Now, why is this a complete invariant? Take a non-separating simple closed curves $C$ in $T$. We may as well take a self-homeomorphism of $T$ so that without loss of generality we may assume $C$ has a slope of $1/0$. We will show that $C$ is isotopic to $C_{1,0}$. By a standard appeal to transversality, we may assume $C$ intersects $C_{1,0}$ transversely at finitely many points, since it is isotopic to one that does.

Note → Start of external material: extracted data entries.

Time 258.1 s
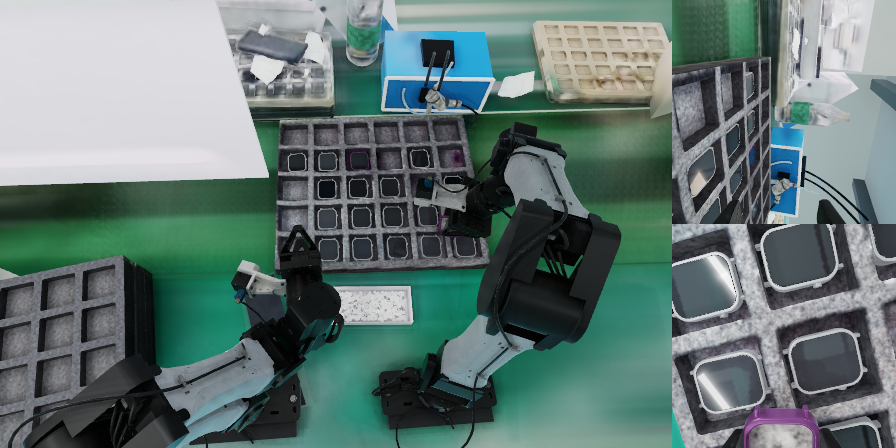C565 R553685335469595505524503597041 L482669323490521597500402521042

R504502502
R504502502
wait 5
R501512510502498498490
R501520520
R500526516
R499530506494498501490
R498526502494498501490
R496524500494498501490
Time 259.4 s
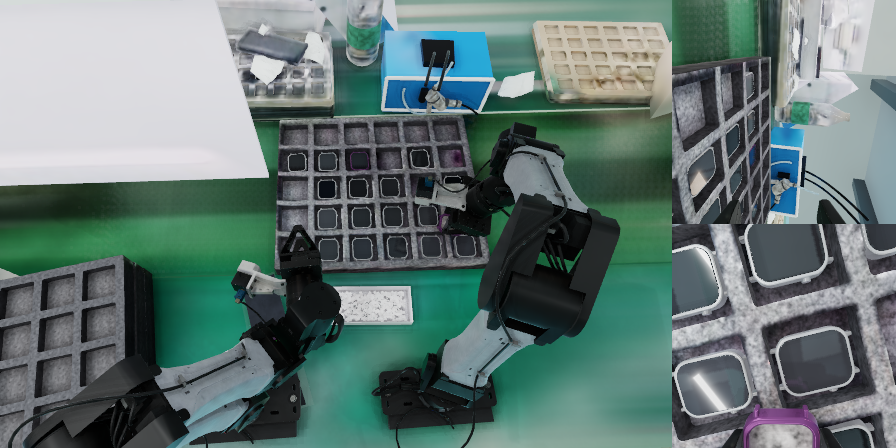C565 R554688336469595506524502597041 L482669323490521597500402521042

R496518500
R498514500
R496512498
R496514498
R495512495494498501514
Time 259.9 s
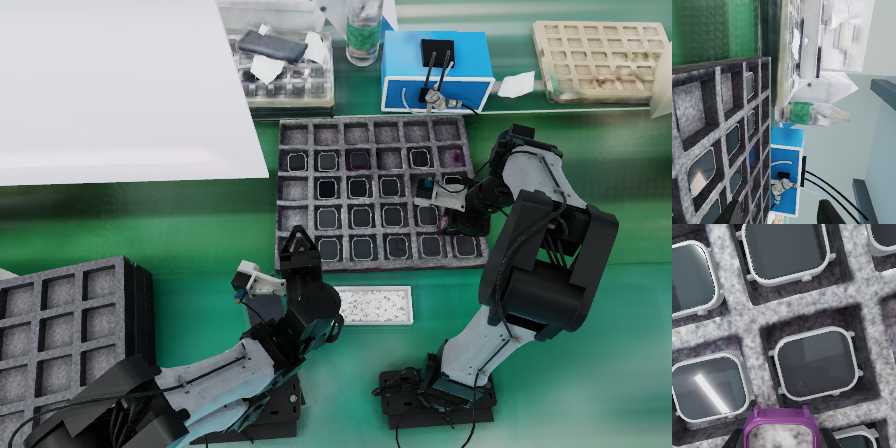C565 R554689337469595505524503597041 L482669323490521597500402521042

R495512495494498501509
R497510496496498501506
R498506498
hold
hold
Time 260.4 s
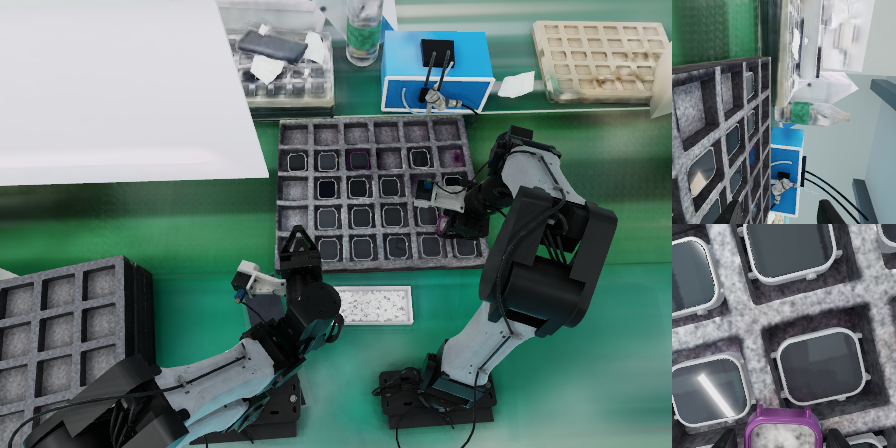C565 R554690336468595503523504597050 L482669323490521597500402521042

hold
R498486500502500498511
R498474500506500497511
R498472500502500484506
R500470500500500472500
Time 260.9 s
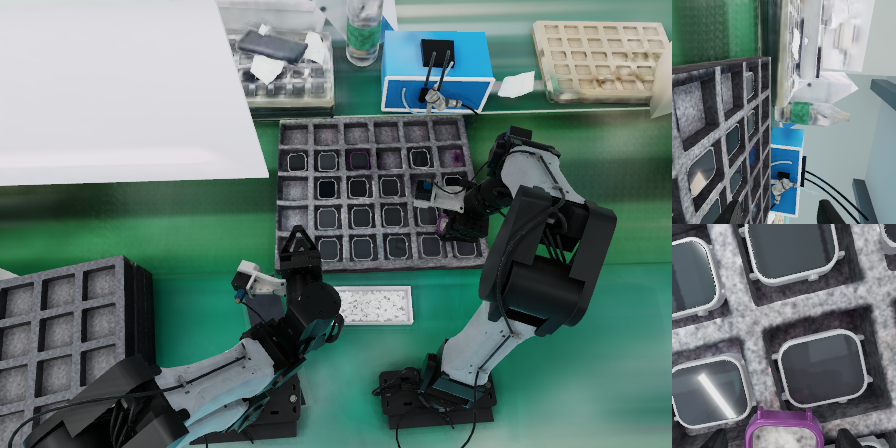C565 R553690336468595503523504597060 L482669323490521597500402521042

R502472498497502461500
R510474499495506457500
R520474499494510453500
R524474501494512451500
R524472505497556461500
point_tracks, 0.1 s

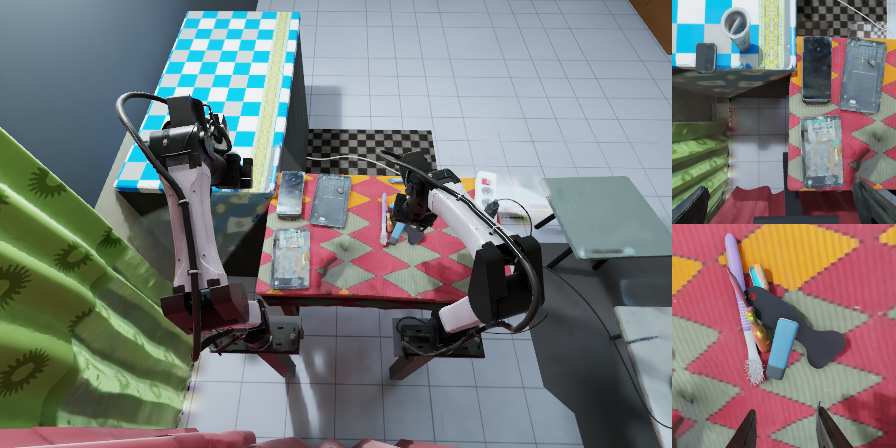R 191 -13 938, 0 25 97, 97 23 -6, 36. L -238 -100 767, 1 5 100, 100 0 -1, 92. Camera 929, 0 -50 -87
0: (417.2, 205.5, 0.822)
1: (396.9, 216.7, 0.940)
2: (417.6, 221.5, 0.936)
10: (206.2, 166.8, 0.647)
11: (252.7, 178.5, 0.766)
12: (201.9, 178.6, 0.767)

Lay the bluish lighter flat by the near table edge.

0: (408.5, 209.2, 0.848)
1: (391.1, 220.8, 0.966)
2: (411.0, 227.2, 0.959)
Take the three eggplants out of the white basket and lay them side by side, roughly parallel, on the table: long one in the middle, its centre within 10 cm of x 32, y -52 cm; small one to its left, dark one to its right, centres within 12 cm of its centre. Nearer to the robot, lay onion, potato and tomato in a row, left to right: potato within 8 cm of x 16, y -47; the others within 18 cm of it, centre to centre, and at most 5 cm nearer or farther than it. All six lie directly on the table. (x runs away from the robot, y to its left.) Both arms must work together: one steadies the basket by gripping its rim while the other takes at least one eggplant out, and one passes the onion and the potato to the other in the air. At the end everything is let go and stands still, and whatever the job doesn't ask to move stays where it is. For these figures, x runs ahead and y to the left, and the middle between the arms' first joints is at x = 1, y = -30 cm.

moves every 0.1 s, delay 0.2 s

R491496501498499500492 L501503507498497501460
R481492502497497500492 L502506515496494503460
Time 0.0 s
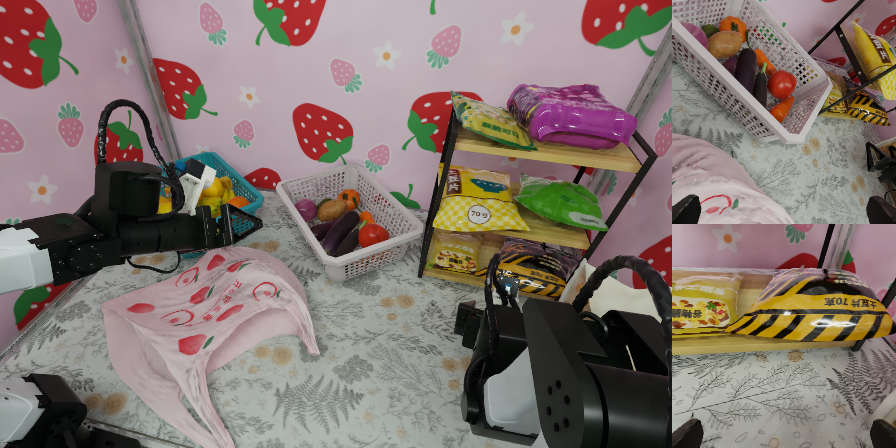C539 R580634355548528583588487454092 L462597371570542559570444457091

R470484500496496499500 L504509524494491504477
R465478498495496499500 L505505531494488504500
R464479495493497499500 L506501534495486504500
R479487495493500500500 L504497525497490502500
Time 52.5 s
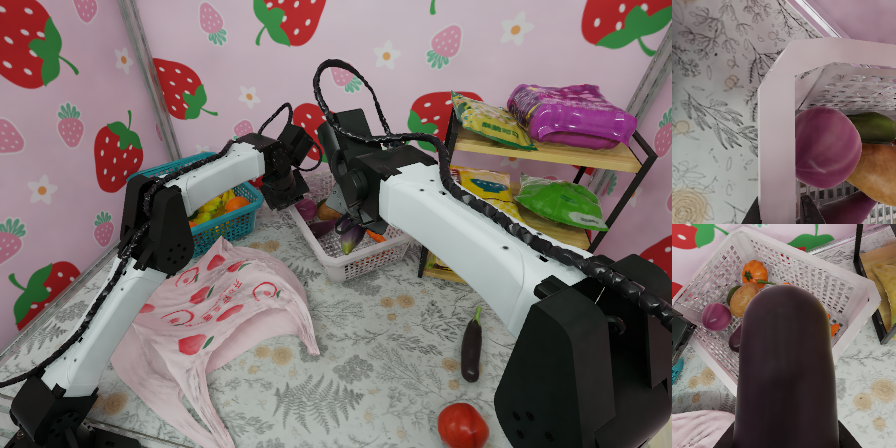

We're going to show that $C$ is isotopic to a curve that does not intersect $C_{1,0}$. In $T-C_{1,0}$, $C-C_{1,0}$ is a collection of loops and arcs. If there are any loops, then there are no arcs and hence no intersection, so consider the case of no loops. Arcs come in two varieties: those that go from one side of $C_{1,0}$ to the other ("through-arcs") and those that go from one side of $C_{1,0}$ to the same side ("back-arcs"). Consider the regions of $T-(C\cup C_{1,0})$. If there is a back-arc, then there is a disk region bounded only by that back-arc and an arc from $C_{1,0}$, by taking an "inner-most" back-arc according to some partial order. Use this disk to isotope $C$ to remove two points of intersection. By induction, there are no back-arcs and only through-arcs. If there were only through-arcs, though, then the slope of $C$ couldn't be $1/0$, but instead $a/b$ where $b$ is the number of through-arcs.

Thus, $C$ is isotopic to a loop in the annulus $T-C_{1,0}$, and by the theory of isotopy classes of separating simple closed curves in an annulus, $C$ is isotopic to the core circle, and therefore to $C_{1,0}$.

Answer 5

$\bullet$ Suppose $(p,q)$ is a simple torus curve. There exists a closed curve $(a,b)$ that intersects $(p,q)$ exactly once. Therefore, $|ap-bq|=1$ (see here), which shows that $pb-qa=\pm 1$, so $\gcd(p,q)=1$.

$\bullet$ Suppose that $\gcd(p,q)=1$. We know that the fundamental group of the Torus is generated by $[\nu]$ and $[\mu]$, where $\mu$ is the $(1,0)$-curve and $\nu $ is the $(0,1)$-curve (we consider them as loops based at the origin). The element $p[\mu]+q[\nu]$ is an element of the fundamental group and it is primitive (due to the fact that $\gcd(p,q)=1$). $[(p,q)]\in\pi_1(T)$ is not a multiple of any elements. Therefore, the $(p,q)$-curve cannot intersect itself. It follows that the $(p,q)$-curve must be a simple curve.

Now, it is clear that there is a bijection between the set of simple closed curves on the Torus and $\mathbb{Q}\cup\{\infty\}$.